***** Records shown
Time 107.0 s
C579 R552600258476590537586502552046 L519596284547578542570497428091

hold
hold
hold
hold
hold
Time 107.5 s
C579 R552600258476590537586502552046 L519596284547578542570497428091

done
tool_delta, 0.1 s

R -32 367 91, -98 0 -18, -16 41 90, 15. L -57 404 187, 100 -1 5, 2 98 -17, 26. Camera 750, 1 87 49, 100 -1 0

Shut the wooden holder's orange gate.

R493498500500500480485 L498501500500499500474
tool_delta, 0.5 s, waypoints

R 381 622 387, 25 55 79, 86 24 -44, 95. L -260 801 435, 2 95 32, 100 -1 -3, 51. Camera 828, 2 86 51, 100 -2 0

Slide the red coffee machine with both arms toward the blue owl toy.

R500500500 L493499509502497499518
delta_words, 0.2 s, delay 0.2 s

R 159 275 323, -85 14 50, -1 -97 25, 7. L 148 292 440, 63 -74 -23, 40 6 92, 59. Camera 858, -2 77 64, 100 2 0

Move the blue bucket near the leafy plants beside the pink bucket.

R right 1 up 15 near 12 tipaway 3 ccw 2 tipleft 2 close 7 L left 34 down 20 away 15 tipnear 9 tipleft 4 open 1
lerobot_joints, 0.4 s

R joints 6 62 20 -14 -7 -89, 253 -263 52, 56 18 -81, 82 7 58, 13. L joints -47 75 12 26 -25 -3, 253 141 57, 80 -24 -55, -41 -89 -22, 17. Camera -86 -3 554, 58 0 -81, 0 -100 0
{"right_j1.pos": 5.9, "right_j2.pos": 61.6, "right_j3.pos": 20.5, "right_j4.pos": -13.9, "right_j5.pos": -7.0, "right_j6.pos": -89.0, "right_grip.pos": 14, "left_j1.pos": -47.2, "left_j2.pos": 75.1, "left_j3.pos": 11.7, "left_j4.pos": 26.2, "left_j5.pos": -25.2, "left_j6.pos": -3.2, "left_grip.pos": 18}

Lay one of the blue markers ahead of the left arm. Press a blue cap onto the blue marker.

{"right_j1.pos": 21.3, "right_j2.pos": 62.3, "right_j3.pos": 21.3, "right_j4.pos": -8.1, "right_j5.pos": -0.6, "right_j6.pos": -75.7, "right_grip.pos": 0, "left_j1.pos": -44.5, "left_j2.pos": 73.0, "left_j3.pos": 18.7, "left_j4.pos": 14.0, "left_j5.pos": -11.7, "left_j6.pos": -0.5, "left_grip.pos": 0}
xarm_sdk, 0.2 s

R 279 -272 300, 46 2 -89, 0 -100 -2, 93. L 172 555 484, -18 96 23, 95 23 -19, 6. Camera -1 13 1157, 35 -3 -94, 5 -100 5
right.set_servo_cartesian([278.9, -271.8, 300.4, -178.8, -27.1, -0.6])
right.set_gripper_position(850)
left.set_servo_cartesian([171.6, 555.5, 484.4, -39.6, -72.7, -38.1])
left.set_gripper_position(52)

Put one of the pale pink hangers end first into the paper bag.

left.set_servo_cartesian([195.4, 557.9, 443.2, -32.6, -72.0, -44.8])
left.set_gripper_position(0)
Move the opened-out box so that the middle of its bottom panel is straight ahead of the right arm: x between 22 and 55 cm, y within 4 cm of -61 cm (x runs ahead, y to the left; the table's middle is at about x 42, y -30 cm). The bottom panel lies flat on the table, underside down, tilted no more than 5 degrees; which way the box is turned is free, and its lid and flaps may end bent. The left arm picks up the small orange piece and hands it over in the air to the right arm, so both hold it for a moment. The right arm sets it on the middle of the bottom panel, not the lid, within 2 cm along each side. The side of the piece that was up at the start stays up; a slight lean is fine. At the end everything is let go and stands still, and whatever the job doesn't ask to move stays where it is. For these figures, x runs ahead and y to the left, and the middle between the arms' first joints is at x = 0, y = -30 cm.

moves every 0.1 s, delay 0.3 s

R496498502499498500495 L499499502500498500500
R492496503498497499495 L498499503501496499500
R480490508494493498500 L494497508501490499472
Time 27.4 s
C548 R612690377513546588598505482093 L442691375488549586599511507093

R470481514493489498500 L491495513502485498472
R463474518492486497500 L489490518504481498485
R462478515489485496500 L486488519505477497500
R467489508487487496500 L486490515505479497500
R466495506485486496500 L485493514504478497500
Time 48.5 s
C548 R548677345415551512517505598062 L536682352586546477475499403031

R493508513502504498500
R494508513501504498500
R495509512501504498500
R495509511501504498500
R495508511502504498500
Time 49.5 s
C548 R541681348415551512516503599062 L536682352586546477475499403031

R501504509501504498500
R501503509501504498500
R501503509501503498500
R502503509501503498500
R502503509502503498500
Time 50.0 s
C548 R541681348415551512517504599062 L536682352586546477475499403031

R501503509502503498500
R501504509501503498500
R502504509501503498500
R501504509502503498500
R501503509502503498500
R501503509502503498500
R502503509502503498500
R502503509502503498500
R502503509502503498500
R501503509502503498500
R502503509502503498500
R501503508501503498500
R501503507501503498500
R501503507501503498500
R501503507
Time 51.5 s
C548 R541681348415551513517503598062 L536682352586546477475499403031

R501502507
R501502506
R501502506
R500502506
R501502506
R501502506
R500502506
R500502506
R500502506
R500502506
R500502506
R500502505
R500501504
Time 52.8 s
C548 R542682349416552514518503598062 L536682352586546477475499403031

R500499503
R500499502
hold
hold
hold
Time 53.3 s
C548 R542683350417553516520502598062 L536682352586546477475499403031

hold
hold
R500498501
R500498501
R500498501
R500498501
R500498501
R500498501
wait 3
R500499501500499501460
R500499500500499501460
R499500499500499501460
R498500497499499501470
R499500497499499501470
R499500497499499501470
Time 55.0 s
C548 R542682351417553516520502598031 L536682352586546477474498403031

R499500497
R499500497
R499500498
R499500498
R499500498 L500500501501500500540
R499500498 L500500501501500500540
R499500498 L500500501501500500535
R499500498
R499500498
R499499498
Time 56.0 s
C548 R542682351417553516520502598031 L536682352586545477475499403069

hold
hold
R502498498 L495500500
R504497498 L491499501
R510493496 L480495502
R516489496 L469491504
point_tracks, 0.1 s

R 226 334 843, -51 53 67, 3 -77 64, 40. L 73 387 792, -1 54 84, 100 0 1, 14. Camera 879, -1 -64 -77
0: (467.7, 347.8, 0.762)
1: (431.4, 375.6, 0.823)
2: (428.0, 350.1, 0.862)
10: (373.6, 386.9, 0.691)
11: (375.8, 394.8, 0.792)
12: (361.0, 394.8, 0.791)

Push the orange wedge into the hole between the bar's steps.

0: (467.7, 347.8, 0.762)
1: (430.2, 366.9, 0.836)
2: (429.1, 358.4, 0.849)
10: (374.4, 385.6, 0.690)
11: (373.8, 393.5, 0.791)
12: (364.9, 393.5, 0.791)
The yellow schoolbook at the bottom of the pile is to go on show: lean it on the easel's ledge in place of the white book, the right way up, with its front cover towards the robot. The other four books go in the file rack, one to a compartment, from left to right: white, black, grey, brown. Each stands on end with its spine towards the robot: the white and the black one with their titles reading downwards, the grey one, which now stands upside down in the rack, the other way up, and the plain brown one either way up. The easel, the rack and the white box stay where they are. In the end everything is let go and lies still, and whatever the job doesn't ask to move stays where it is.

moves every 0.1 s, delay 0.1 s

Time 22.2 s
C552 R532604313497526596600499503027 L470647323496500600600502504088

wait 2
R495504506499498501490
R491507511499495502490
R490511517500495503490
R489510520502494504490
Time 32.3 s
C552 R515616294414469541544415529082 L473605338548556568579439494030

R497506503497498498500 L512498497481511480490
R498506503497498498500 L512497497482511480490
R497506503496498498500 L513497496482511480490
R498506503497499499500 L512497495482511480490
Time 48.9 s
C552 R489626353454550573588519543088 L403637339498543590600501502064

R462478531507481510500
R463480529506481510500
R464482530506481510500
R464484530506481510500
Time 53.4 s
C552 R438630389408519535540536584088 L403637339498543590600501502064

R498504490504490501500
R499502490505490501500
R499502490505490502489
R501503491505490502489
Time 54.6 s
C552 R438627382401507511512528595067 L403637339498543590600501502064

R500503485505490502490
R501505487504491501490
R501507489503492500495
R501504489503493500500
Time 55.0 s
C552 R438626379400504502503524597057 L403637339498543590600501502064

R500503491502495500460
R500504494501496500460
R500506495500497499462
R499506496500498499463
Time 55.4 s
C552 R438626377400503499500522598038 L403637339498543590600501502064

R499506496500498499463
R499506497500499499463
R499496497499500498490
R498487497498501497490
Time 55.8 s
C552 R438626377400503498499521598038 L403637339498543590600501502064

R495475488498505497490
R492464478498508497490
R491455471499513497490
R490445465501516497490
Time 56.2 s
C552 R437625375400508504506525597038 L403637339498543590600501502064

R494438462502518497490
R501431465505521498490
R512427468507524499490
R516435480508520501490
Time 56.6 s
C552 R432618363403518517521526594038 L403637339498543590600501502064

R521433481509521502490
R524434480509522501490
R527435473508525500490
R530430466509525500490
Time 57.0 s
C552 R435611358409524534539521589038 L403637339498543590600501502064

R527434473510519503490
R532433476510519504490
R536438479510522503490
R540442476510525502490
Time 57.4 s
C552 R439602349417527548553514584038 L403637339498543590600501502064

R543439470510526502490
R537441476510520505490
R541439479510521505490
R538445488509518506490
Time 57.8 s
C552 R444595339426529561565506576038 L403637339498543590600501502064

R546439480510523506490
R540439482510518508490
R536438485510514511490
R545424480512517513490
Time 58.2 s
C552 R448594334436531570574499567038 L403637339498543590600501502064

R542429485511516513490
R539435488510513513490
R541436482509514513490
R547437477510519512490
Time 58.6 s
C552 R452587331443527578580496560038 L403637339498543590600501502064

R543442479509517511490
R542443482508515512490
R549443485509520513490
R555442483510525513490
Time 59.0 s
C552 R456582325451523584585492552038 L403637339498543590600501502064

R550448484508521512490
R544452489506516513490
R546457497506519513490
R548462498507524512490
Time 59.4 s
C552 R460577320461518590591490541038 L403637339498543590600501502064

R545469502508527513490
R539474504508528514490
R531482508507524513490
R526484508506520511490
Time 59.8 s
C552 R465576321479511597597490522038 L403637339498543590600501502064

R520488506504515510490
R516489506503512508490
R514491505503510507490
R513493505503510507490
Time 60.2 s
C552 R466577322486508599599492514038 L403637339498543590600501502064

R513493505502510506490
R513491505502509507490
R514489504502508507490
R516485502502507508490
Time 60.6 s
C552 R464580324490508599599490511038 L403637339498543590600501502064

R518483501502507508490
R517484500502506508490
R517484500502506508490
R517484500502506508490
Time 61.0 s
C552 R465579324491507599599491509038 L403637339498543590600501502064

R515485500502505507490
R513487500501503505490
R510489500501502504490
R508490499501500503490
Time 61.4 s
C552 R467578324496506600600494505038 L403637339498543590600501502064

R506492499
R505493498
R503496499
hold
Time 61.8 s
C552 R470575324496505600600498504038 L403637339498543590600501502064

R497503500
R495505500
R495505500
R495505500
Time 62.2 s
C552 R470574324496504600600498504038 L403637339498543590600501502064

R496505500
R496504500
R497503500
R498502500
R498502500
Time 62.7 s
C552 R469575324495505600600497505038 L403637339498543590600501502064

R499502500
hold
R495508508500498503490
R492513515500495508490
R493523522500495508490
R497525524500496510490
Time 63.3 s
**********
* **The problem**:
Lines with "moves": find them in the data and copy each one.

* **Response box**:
moves every 0.1 s, delay 0.3 s
moves every 0.1 s, delay 0.1 s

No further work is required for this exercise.